Baja XL
- Category: Rally raid
- Region: United States Mexico
- Inaugural season: 2017
- Teams: 120
- Official website: www.bajaxl.org

= Baja XL =

The Baja XL is a biennial off-road charity rally and road trip. The rally is organized by the creators of the largest amateur rally in the world (Budapest-Bamako). It is the successor of the Baja 4000, and it's a low budget, amateur version of the famous Baja 1000 and Dakar Rally. The first edition was held in January 2017. The rally started in Los Angeles, and traveled 4000 kilometers on the Baja California peninsula in Mexico. In 2018, before the second edition of the event, organizers changed the event's name from Baja 4000 to Baja XL. From Jan 29-Feb 7, 2019 the second edition was held with 120 teams entering the event.

== Philosophy and rules ==

The guiding principle of the Baja XL is the same as the Budapest-Bamako's: "Anyone, By Anything, In Any Way". There are no restrictions on the vehicles or individuals that can enter, and no set routes. Participants have to complete daily stages between Los Angeles and Cabo San Lucas and back. It is not a timed event. Points are awarded for completing daily stages.
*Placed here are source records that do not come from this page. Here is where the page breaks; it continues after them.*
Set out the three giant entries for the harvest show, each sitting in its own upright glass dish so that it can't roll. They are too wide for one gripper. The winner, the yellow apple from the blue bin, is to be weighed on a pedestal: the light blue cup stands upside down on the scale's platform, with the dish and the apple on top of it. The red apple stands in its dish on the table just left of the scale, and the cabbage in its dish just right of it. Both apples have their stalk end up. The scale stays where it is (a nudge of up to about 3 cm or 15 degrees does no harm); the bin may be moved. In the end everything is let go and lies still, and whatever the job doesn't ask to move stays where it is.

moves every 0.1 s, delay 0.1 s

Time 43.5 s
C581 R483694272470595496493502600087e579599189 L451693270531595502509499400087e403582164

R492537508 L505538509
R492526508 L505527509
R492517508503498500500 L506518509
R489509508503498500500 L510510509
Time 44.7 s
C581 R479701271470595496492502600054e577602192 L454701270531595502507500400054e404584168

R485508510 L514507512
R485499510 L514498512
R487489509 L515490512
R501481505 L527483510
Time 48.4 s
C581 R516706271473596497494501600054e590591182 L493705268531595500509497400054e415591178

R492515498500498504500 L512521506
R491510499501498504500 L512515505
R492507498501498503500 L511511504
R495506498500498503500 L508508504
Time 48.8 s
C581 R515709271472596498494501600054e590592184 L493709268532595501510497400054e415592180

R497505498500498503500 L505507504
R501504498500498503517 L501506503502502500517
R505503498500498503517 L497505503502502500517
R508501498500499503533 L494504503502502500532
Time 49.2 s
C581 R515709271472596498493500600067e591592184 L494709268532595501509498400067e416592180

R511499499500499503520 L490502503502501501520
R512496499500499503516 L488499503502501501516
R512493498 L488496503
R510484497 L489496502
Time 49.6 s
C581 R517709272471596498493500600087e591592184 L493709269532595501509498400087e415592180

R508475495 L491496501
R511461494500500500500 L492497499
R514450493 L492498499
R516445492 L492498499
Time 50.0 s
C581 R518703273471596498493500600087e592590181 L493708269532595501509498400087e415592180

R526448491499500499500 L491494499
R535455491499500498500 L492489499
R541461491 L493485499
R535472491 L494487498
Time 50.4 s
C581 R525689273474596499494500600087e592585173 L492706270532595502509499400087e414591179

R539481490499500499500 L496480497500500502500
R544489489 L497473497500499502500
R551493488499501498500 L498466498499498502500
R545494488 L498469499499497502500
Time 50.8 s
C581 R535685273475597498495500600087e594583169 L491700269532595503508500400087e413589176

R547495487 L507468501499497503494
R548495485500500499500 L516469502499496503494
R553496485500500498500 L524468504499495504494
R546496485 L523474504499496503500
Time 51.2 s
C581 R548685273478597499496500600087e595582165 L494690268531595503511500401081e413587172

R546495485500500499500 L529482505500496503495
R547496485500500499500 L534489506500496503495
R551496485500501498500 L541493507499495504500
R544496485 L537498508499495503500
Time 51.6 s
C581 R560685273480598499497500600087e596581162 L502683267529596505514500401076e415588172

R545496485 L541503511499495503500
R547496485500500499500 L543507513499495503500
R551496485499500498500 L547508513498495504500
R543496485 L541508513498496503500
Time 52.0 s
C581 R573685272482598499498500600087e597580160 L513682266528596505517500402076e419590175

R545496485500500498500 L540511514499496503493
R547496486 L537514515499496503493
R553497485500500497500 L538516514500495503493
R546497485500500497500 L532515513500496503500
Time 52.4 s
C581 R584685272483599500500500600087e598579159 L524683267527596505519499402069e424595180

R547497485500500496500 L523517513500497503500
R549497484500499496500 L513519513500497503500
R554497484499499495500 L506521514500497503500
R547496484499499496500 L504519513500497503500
In addition there are geocaching challenges along the way for additional points. If a team does not complete a stage, they are still in the race. Cars do not have to arrive at the finish line, only participants. Teams can participate in racing or touring categories.

== Route ==

The rally starts from Los Angeles travels south on the Baja peninsula to Cabo San Lucas and north back to Los Angeles. Teams drive either on the Sea Of Cortez side of the peninsula or on the Pacific Ocean side.

- United States
- Mexico

More than 4,000 kilometers are covered within 10 days.

== Categories ==

Teams can enter in the competitive category where navigational points need to be reached and daily stages completed. It is a point race and not a timed event. In touring category teams travel at their own pace and there is no competition.

== Charity ==

The Baja 4000 is primarily a charity event, that raises donations for abandoned children and orphans in Mexico through Corazon de Vida and children needing heart surgeries through Cardio Start.

== Name Change ==

In the summer of 2018 the Baja 4000 changed its name to Baja XL to further differentiate itself from other rallies following the Baja + number format.